Напротив, в надгробии Александра VII (1671—1678, Рим, собор св. Петра) и сама фигура коленопрекло­ненного, погруженного в молитву папы, и гротескное «соло» бронзового скелета, указующего вглубь склепа, делают всю композицию «театром смерти».

Скульптурное оформление собора св. Петра, так же как и площадей и улиц Рима (фонтаны, статуи на колоннаде площади св. Петра и на мосту св. Ангела, 1669—1671; слон с обелиском возле Пантеона, 1666— 1667), было для Бернини делом всей его жизни и продолжалось с перерывами почти полвека (1620— 1670).

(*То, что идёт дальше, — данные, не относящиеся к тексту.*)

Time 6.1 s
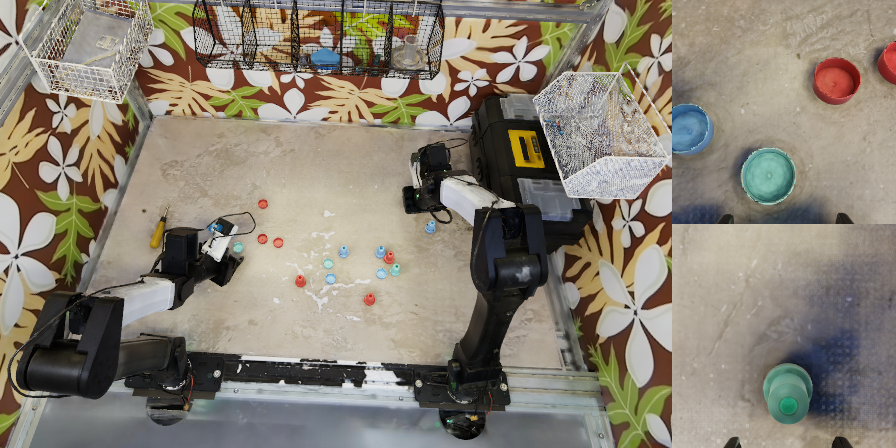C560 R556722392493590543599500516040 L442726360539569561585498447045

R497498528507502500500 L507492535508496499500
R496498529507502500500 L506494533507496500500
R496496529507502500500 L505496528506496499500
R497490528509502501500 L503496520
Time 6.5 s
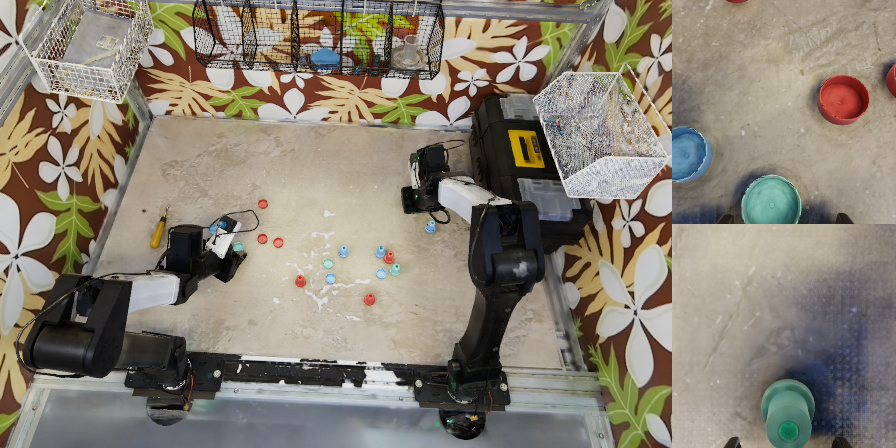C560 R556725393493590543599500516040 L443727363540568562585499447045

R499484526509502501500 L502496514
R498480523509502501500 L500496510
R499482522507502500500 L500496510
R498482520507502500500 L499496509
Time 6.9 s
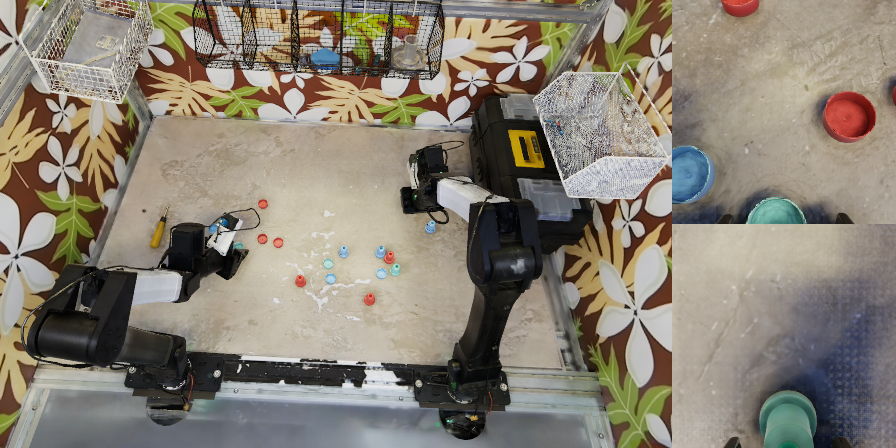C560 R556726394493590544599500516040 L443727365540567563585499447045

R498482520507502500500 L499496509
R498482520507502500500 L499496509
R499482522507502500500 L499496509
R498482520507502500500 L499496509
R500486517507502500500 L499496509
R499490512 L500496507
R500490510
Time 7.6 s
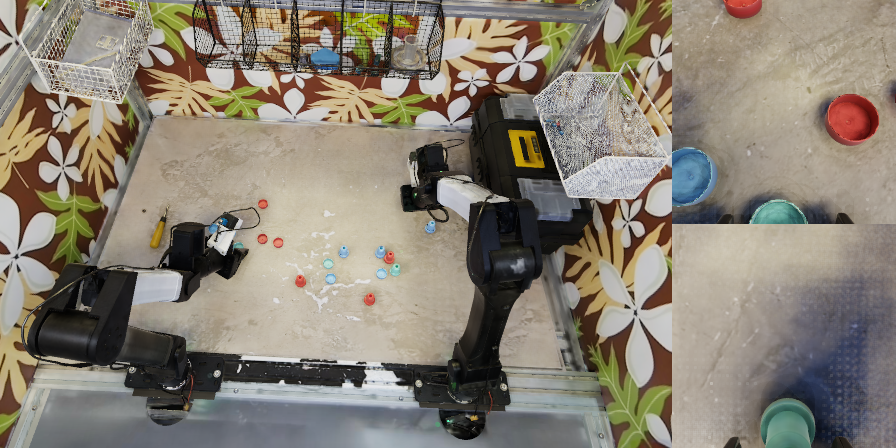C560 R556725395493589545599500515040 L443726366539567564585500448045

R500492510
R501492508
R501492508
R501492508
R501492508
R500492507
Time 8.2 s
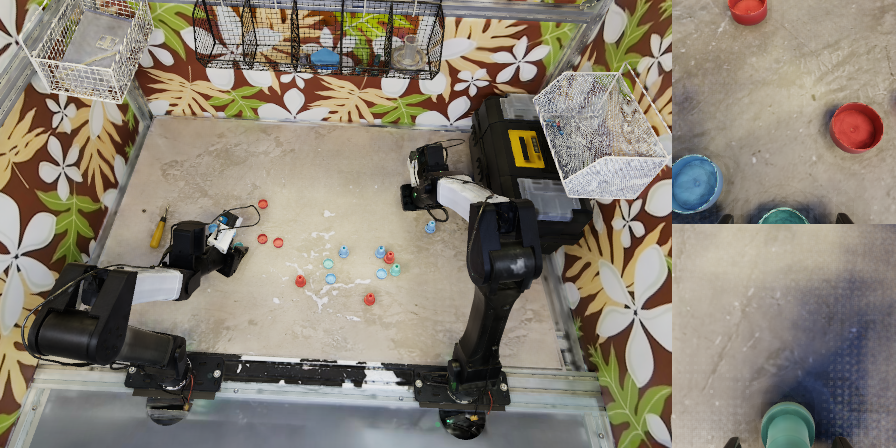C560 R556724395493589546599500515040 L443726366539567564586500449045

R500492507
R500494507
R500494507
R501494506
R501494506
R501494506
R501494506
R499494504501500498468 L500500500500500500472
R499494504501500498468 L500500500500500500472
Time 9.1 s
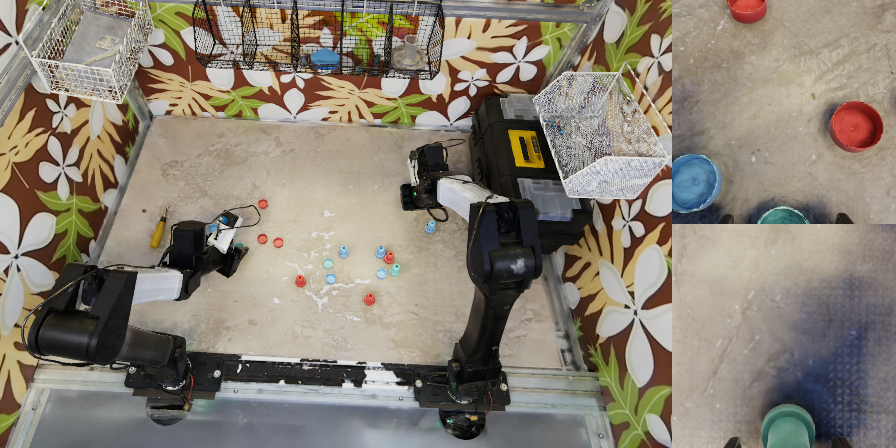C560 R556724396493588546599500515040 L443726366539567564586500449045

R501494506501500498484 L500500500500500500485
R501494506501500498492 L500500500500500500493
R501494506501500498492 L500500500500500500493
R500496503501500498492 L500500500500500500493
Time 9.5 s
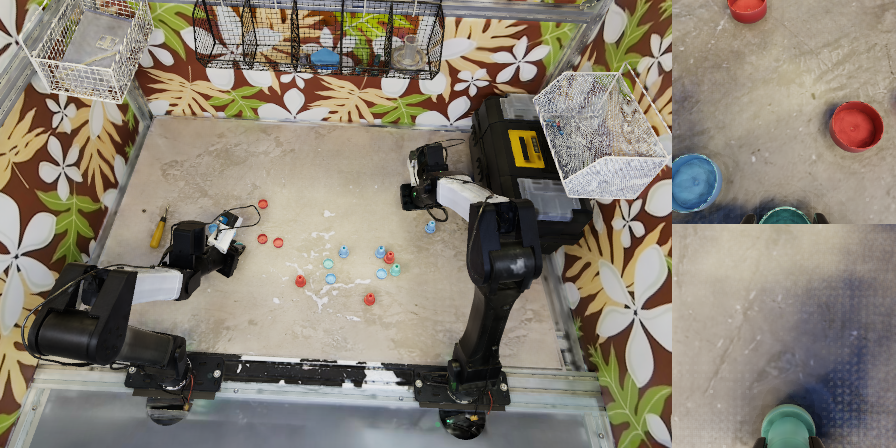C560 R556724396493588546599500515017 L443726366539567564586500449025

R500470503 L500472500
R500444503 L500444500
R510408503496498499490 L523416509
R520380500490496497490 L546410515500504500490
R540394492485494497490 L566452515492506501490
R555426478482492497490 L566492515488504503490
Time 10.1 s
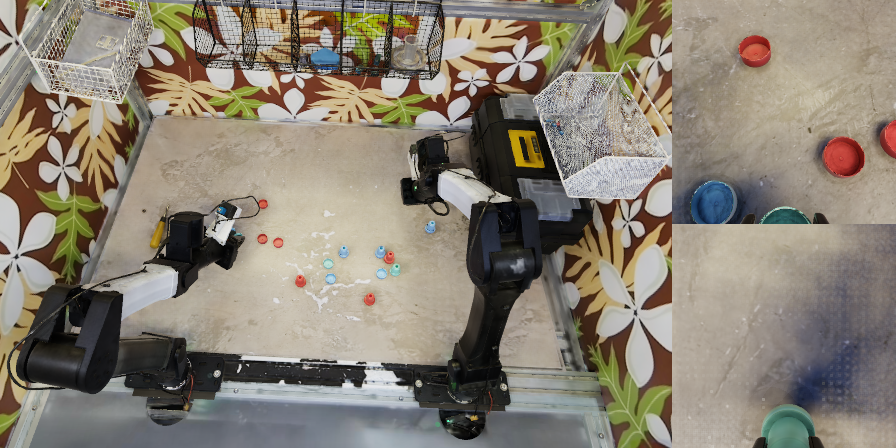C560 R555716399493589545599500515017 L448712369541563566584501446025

Так называемая «Кафедра св. Петра» — украшение алтарной апсиды храма, дает яркое представление о поздней фазе творчества великого скульптора, о заключительном этапе развития барочной пластики и стиля итальянского барокко 17 века вообще. Грандиозное сооружение из цветного мрамора, бронзы и золоченой лепнины являет глазу зрелище парящего в облаках трона наместника Христа, который поддерживают снизу четыре огромных фигуры отцов церкви в пышных облачениях, а наверху осеняет свет божественной «глории», имитиру­емый естественным светом из окна и снопами расходящихся в стороны металлических лучей, испус­каемых сонмом крылатых ангелов, окружающих изоб­ражение голубя св. Духа. Вся композиция пронизана единой волной экстаза-ликования, она поражает неисчерпаемой множественностью и разнообразием физического и эмоционального движения, сплавляющегося в итоге в некое подобие живого, пульсирующего, переливающегося от формы к форме растительного орнамента.

В фигурах святых, где отдельная статуарная форма и индивидуальный образ оказыва­ют определенное сопротивление воздействию всерастворяющей стихии, возникает особенно заметное, парадоксально острое, экспрессивное перенапряже­ние и прямое искажение естественного бытия тела, такое расширение его выразительных возможнос­тей, которое ставит его на грань разрушения. Автор создает не скульптурный, а живо­писно-музыкальный эффект создания.